The authors write that only seven signaling pathways are responsible for most of the cell-cell interactions that control the development of a single cell into the organism it becomes. They are used repeatedly at every stage of development, and have been co-opted through evolutionary time in the development of new morphological traits and systems.
After millions of years of evolution, signalling pathways have evolved into complex networks of interactions. Surprisingly, genetic and biochemical studies revealed that only a few classes of signalling pathways are sufficient to pattern a wide variety of cells, tissues and morphologies. The specificity of these pathways is based on the history of the cell (referred to as the 'cell's competence'), the intensity of the signal and the cross-regulatory interactions with other signalling cascades.These ubiquitous pathways are the Hedgehog, Wnt, transforming growth factor-, receptor tyrosine kinase, Notch, JAK/STAT and nuclear hormone pathways. How can the wide diversity of life around us be produced by so few ways for cells to communicate with each other?
Given the flexibility of signalling pathways, research in the past decade has concentrated on the question of how specificity is achieved in any signalling response. There is now clear evidence that the specificity of cellular responses can be achieved by at least five mechanisms, which in some cases act in combination, highlighting the network properties of signalling pathways in living cells.
First, the same receptor can activate different intracellular transducers in different tissues.
Second, differences in the kinetics of the ligand or receptor might generate distinct cellular outcomes.
Third, combinatorial activation by signalling pathways might result in the regulation of specific genes. Several signalling pathways can be integrated either at signalling proteins or at enhancers of target genes.
Fourth, cells that express distinct transcription factors might respond differently when exposed to the same signals.
Fifth, compartmentalization of the signal in the cell can contribute to specificity. The recruitment of components into protein complexes prevents cross signalling between unrelated signalling molecules or targets multifunctional molecules to specific functions.The idea that a handful of networks can be responsible for most of the cellular 'decision-making' that is development is a beautiful example of core principles of life that we write about. The different ways that cells respond, the different developmental cascades that can be triggered by the same signaling networks, the interaction of different signaling pathways to trigger specific responses, and so forth all demonstrate the importance of modularity, signaling, contingency, sequestration and chance over and over again. How the components of these signaling pathways have evolved -- co-evolved -- is not yet well-understood, but it has to be that the interactions are tolerant of imprecision, and indeed, that tolerance (variation in the affinity of receptor/ligand binding) has been built into the system and leads to the evolutionary novelty.

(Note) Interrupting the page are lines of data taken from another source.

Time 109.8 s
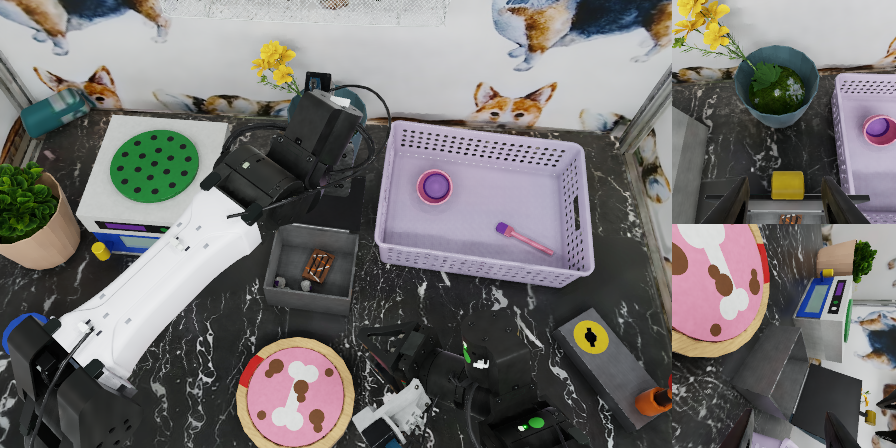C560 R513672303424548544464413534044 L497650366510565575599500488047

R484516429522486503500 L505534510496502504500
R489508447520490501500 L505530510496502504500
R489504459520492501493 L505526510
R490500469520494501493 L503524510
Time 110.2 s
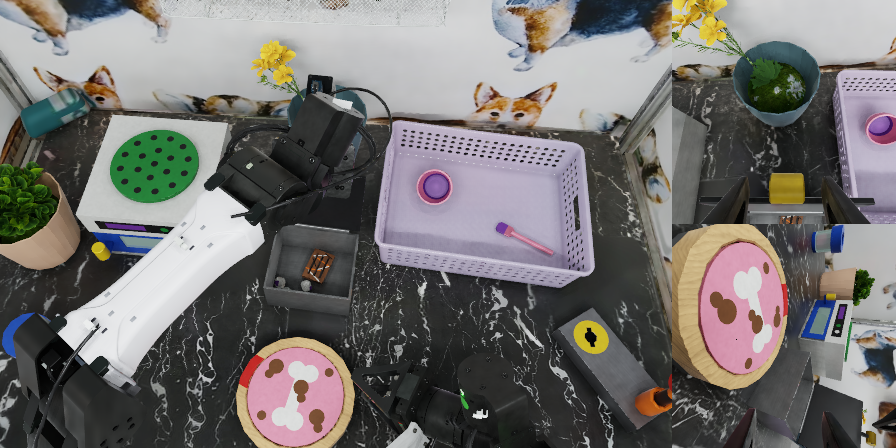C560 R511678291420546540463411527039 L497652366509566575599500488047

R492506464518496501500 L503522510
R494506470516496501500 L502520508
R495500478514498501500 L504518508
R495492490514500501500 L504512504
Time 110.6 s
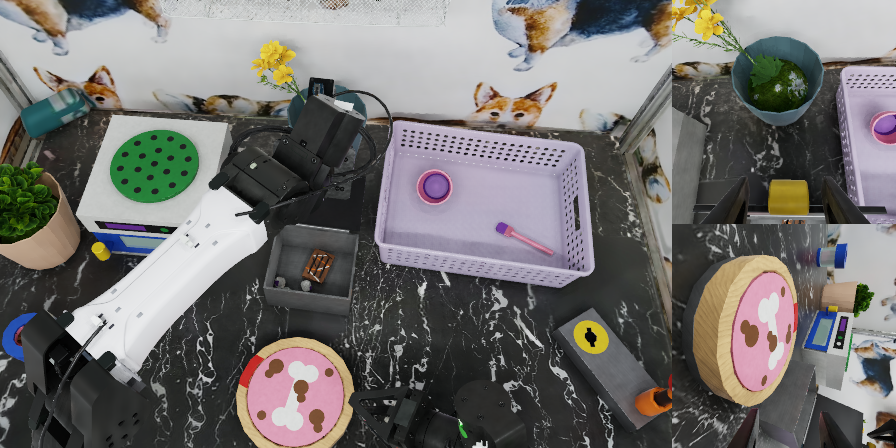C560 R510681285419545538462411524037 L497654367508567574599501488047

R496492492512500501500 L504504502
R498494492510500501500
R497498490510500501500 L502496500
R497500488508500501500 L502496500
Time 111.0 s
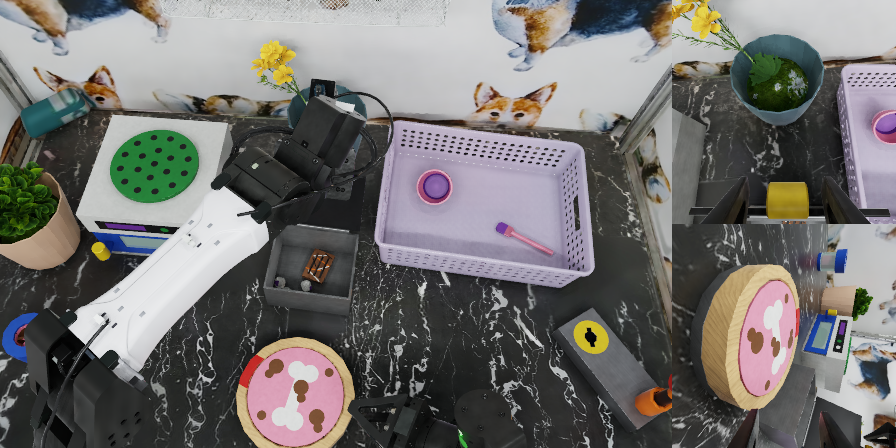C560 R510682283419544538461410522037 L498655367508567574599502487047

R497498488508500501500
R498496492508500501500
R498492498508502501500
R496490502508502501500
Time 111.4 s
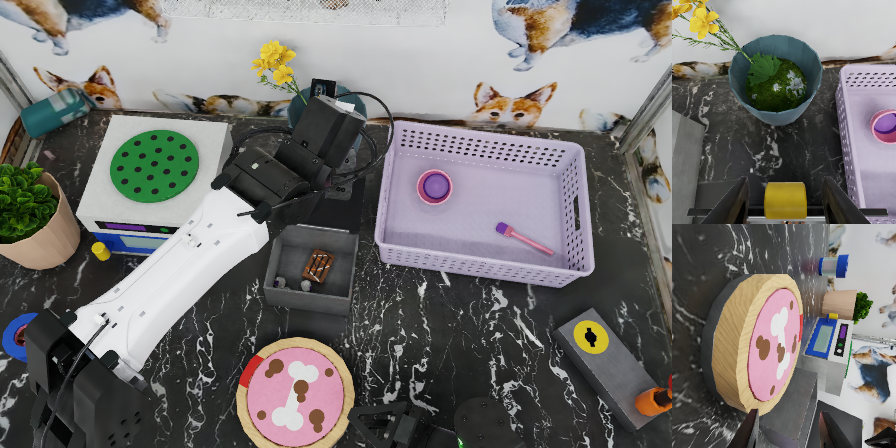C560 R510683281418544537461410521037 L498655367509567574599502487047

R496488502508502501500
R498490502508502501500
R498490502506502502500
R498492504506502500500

The keys to this are partial sequestration of components of an organism so that local cells in different parts of the plant or animal can behave in different ways, so they can sense and respond to their environment (by signalling), and the arbitrary combinatorial codes by which signalling systems -- like the ones discussed in the 2004 paper -- work. That the same systems can produce diverse organisms reflects the logic of development, that is, the relational principles by which life is organized. Notch signaling is about the code specified by Notch, its receptor and related proteins, in combination with other such systems--and not by any particular property of the Notch proteins per se.
Every organism is unique, but we all become unique in the same way. It is basically the open-ended use of these very simple processes involving a limited number of components that enables this essentially unlimited diversity of living Nature.